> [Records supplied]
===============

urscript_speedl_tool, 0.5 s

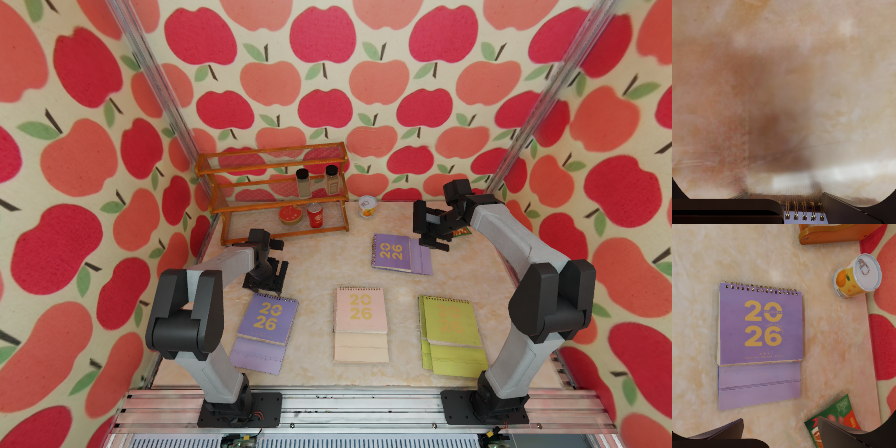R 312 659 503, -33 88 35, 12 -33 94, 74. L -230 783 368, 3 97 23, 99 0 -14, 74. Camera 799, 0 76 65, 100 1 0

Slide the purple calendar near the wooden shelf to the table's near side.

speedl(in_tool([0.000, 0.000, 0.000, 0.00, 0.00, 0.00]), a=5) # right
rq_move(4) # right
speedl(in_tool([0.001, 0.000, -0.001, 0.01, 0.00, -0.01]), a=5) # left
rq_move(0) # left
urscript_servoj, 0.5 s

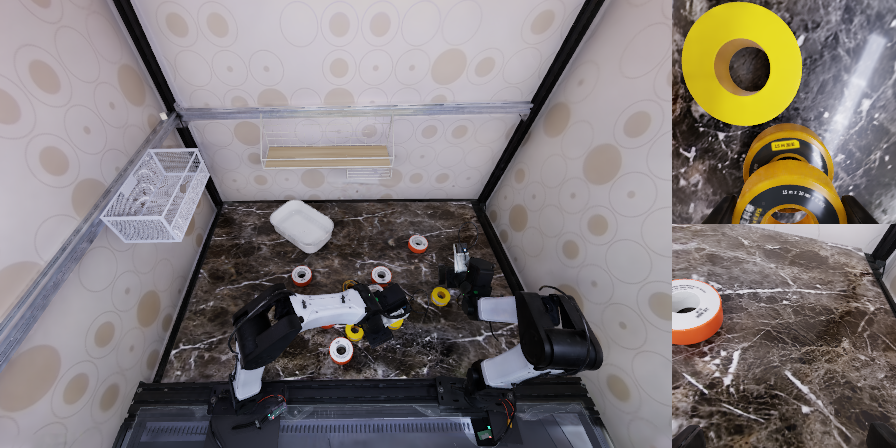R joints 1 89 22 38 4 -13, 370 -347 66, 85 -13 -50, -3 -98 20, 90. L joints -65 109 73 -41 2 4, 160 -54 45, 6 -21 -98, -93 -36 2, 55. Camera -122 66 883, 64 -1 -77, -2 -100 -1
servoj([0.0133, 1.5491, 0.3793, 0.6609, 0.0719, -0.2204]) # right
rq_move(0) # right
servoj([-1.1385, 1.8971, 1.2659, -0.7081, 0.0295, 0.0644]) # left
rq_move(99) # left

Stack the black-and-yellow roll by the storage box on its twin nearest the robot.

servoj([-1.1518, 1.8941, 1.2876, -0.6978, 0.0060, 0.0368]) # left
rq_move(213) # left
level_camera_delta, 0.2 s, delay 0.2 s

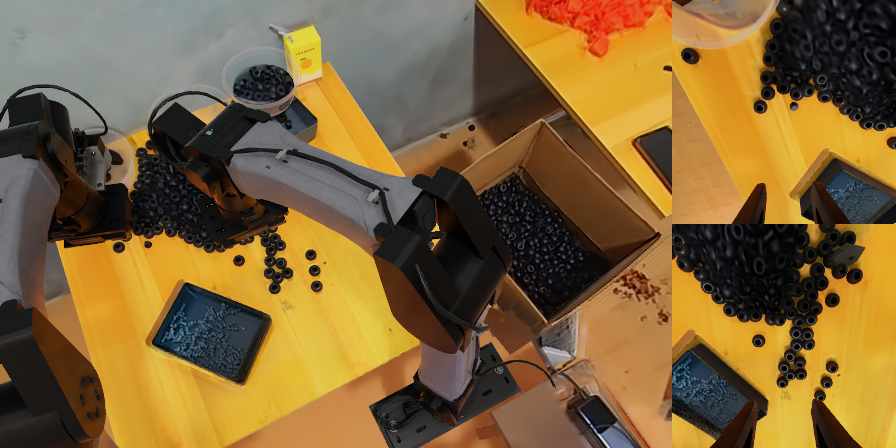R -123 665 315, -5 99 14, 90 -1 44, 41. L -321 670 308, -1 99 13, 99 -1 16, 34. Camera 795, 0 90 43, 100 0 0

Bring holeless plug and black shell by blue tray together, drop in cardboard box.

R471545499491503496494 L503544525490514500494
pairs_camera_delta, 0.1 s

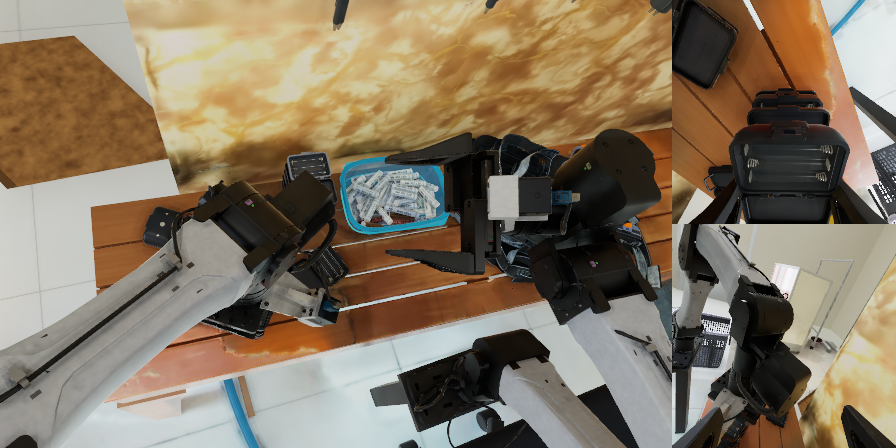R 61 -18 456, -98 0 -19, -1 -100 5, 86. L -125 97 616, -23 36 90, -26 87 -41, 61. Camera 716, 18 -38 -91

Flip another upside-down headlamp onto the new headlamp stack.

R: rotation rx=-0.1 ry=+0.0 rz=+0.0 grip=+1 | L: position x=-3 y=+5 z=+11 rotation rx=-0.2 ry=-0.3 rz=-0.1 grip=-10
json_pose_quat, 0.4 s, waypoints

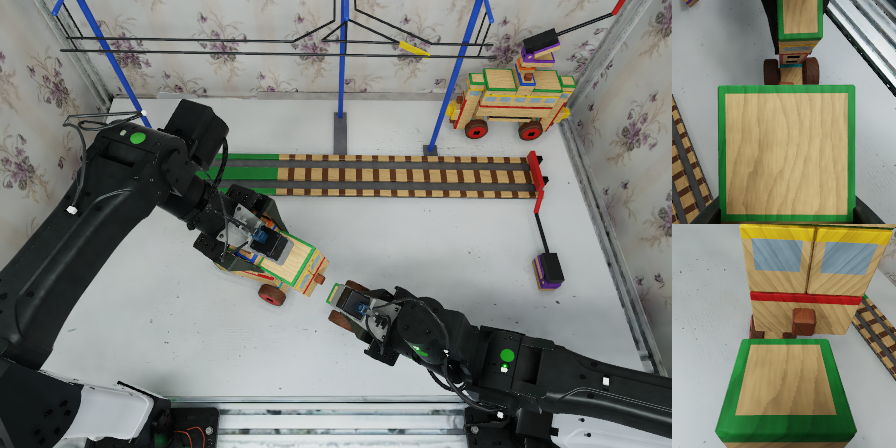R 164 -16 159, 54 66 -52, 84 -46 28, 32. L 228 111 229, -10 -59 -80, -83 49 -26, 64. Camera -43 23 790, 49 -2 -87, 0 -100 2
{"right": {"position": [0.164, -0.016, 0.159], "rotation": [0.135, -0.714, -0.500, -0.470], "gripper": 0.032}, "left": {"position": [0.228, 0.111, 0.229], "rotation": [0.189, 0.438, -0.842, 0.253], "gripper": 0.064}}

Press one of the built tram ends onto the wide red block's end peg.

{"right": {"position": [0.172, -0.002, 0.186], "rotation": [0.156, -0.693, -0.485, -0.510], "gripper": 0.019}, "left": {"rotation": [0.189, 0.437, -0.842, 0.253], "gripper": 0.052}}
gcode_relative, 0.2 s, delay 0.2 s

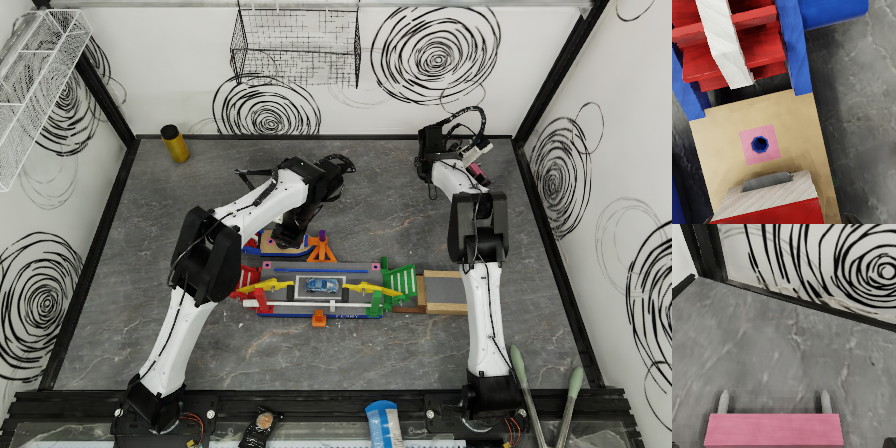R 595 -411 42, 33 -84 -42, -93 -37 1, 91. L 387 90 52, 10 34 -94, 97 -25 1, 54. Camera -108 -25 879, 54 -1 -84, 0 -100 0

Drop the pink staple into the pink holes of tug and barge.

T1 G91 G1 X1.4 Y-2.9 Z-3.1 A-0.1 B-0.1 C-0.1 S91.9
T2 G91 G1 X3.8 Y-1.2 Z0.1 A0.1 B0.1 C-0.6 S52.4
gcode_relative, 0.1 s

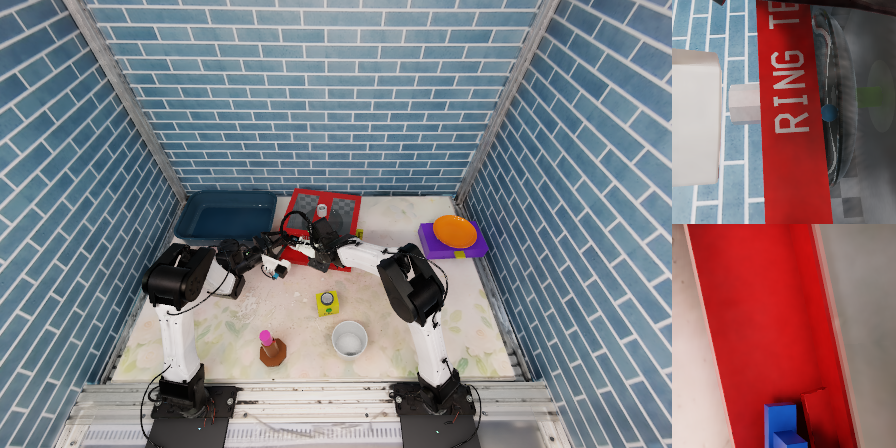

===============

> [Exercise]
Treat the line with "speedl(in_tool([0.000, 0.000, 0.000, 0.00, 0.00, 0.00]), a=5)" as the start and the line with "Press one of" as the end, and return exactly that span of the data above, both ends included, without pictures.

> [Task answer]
speedl(in_tool([0.000, 0.000, 0.000, 0.00, 0.00, 0.00]), a=5) # right
rq_move(4) # right
speedl(in_tool([0.001, 0.000, -0.001, 0.01, 0.00, -0.01]), a=5) # left
rq_move(0) # left
urscript_servoj, 0.5 s

R joints 1 89 22 38 4 -13, 370 -347 66, 85 -13 -50, -3 -98 20, 90. L joints -65 109 73 -41 2 4, 160 -54 45, 6 -21 -98, -93 -36 2, 55. Camera -122 66 883, 64 -1 -77, -2 -100 -1
servoj([0.0133, 1.5491, 0.3793, 0.6609, 0.0719, -0.2204]) # right
rq_move(0) # right
servoj([-1.1385, 1.8971, 1.2659, -0.7081, 0.0295, 0.0644]) # left
rq_move(99) # left

Stack the black-and-yellow roll by the storage box on its twin nearest the robot.

servoj([-1.1518, 1.8941, 1.2876, -0.6978, 0.0060, 0.0368]) # left
rq_move(213) # left
level_camera_delta, 0.2 s, delay 0.2 s

R -123 665 315, -5 99 14, 90 -1 44, 41. L -321 670 308, -1 99 13, 99 -1 16, 34. Camera 795, 0 90 43, 100 0 0

Bring holeless plug and black shell by blue tray together, drop in cardboard box.

R471545499491503496494 L503544525490514500494
pairs_camera_delta, 0.1 s

R 61 -18 456, -98 0 -19, -1 -100 5, 86. L -125 97 616, -23 36 90, -26 87 -41, 61. Camera 716, 18 -38 -91

Flip another upside-down headlamp onto the new headlamp stack.

R: rotation rx=-0.1 ry=+0.0 rz=+0.0 grip=+1 | L: position x=-3 y=+5 z=+11 rotation rx=-0.2 ry=-0.3 rz=-0.1 grip=-10
json_pose_quat, 0.4 s, waypoints

R 164 -16 159, 54 66 -52, 84 -46 28, 32. L 228 111 229, -10 -59 -80, -83 49 -26, 64. Camera -43 23 790, 49 -2 -87, 0 -100 2
{"right": {"position": [0.164, -0.016, 0.159], "rotation": [0.135, -0.714, -0.500, -0.470], "gripper": 0.032}, "left": {"position": [0.228, 0.111, 0.229], "rotation": [0.189, 0.438, -0.842, 0.253], "gripper": 0.064}}

Press one of the built tram ends onto the wide red block's end peg.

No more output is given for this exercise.